DESCRIPTION (provided by applicant): Colorectal tumors have different fates. Kim and colleagues demonstrated that early adenomas in humans could grow, remain static, or even spontaneously regress as determined by longitudinally monitoring via virtual colonography (N Engl J Med. 357(14):1403-12, 2007). We found that early adenomas in the mouse had the same fates (Acad Radiol. 16(12):1475-82, 2009). Moreover, a significant percentage of adenomas eventually progress to invasive adenocarcinomas that occasionally metastasize to regional lymph nodes (Cancer Res. 69(14):5768-75, 2009). The progression of tumors from a benign to malignant state can now be meticulously detailed because of recent advances in micro-imaging. We plan to monitor tumors as they progress, collecting biopsies for histopathological assessment and molecular analysis (Aim 1). Transcriptional changes associated with progression can then be elucidated with DNA microarrays. The profile of adenomas that progress to invasive adenocarcinomas will be compared to the profile of adenomas that do not progress (Aim 2). This type of experiment is not feasible in humans because the clinical outcome of any tumor is unknowable. Identifying predictive biomarkers in a mouse model is an important first step towards identifying genes of interest in humans. Our current understanding of the genetic events leading to human colorectal cancer (CRC) is not sufficiently detailed to allow us to provide sophisticated prognostic information to patients based on the molecular characteristics of their tumors. More detailed information would lead to personalized risk stratification and screening recommendations for patients based on genetic changes present within their tumors. This approach would minimize the risks garnered by unnecessary screening tests, while maximizing the chances that high-risk patients undergo more appropriately timed surveillance. It could also guide novel strategies for chemoprevention and treatment of CRC. PUBLIC HEALTH RELEVANCE: Colorectal cancer is the second leading cause of cancer-related mortality in the United States. The current gold standard for screening is colonoscopy, which identifies potentially precancerous polyps or adenomas as well as cancerous lesions. Biomarkers that predict tumor progression would be invaluable to clinicians as they design personalized screening schedules and preventive strategies for each patient.

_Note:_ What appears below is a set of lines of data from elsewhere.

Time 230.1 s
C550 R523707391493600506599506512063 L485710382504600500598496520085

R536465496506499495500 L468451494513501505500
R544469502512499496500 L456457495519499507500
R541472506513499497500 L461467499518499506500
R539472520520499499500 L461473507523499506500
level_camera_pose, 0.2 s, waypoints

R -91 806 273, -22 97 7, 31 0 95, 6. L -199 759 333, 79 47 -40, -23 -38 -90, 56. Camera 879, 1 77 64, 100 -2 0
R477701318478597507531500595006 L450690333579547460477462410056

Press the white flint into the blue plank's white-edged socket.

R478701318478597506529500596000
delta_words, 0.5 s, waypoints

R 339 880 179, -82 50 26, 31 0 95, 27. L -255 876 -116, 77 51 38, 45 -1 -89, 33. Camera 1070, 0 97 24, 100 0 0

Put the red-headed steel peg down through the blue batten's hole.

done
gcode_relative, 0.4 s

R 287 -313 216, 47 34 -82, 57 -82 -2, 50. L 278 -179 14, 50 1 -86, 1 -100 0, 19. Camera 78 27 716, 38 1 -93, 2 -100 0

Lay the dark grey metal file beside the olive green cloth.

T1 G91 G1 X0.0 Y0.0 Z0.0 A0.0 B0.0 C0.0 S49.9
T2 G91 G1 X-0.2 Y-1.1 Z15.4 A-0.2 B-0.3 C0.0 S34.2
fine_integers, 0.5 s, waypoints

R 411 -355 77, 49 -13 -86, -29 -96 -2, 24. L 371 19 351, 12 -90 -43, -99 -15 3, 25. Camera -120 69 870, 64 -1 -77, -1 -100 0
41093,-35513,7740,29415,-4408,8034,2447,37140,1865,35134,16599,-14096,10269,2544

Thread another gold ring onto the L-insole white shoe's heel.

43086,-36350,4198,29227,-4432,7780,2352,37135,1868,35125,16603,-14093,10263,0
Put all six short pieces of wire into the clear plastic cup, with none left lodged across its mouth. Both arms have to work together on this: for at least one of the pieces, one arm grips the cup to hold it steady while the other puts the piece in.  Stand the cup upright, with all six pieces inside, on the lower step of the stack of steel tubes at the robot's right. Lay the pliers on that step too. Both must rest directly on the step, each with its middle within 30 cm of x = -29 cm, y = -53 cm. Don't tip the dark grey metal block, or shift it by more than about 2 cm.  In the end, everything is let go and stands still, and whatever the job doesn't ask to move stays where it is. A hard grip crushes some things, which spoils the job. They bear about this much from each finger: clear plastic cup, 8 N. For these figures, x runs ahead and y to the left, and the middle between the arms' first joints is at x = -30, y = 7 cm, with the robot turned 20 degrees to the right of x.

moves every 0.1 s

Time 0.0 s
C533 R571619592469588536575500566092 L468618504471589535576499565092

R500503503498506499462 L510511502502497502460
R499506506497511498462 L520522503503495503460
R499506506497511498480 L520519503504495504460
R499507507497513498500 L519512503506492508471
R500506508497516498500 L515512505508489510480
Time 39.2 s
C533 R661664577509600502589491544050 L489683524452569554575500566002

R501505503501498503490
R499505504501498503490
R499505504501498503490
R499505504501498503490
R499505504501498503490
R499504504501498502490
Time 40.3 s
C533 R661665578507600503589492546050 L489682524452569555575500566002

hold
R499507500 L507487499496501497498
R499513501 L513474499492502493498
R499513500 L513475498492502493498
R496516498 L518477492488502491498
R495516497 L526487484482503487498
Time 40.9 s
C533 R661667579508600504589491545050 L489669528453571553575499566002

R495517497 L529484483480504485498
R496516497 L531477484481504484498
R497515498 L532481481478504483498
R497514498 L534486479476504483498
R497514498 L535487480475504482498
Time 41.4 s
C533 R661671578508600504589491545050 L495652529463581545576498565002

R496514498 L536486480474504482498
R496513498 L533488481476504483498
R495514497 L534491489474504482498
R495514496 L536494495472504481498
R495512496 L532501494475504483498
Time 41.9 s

描述（由申请人提供）：结直肠肿瘤有不同的结局。Kim及其同事证明，人类早期腺瘤可以生长、保持静止或甚至自发消退，如通过虚拟结肠造影纵向监测所确定的（N Engl J Med.357（14）：1403-12，2007）。我们发现小鼠中的早期腺瘤具有相同的命运（Acad Radiol.16（12）：1475-82，2009）。此外，显著百分比的腺瘤最终进展为偶尔转移至区域淋巴结的侵袭性腺癌（Cancer Res.69（14）：5768-75，2009）。由于显微成像技术的最新进展，肿瘤从良性到恶性的进展现在可以被细致地描述。我们计划监测肿瘤的进展，收集活检组织病理学评估和分子分析（目标1）。然后可以用DNA微阵列阐明与进展相关的转录变化。将进展为浸润性腺癌的腺瘤的特征与未进展的腺瘤的特征进行比较（目的2）。这种类型的实验在人类中是不可行的，因为任何肿瘤的临床结果都是不可知的。在小鼠模型中鉴定预测性生物标志物是鉴定人类感兴趣基因的重要第一步。我们目前对导致人类结直肠癌（CRC）的遗传事件的了解还不够详细，无法为患者提供基于基因的复杂预后信息。 他们肿瘤的分子特征。更详细的信息将导致个性化的风险分层和筛查建议的基础上存在于他们的肿瘤内的遗传变化的患者。这种方法将最大限度地减少不必要的筛查测试带来的风险，同时最大限度地增加高风险患者接受更适当的定时监测的机会。它还可以指导CRC的化学预防和治疗的新策略。 公共卫生相关性：结直肠癌是美国癌症相关死亡的第二大原因。目前筛查的金标准是结肠镜检查，它可以识别潜在的癌前息肉或腺瘤以及癌性病变。预测肿瘤进展的生物标志物对临床医生来说是无价的，因为他们为每个患者设计个性化的筛查时间表和预防策略。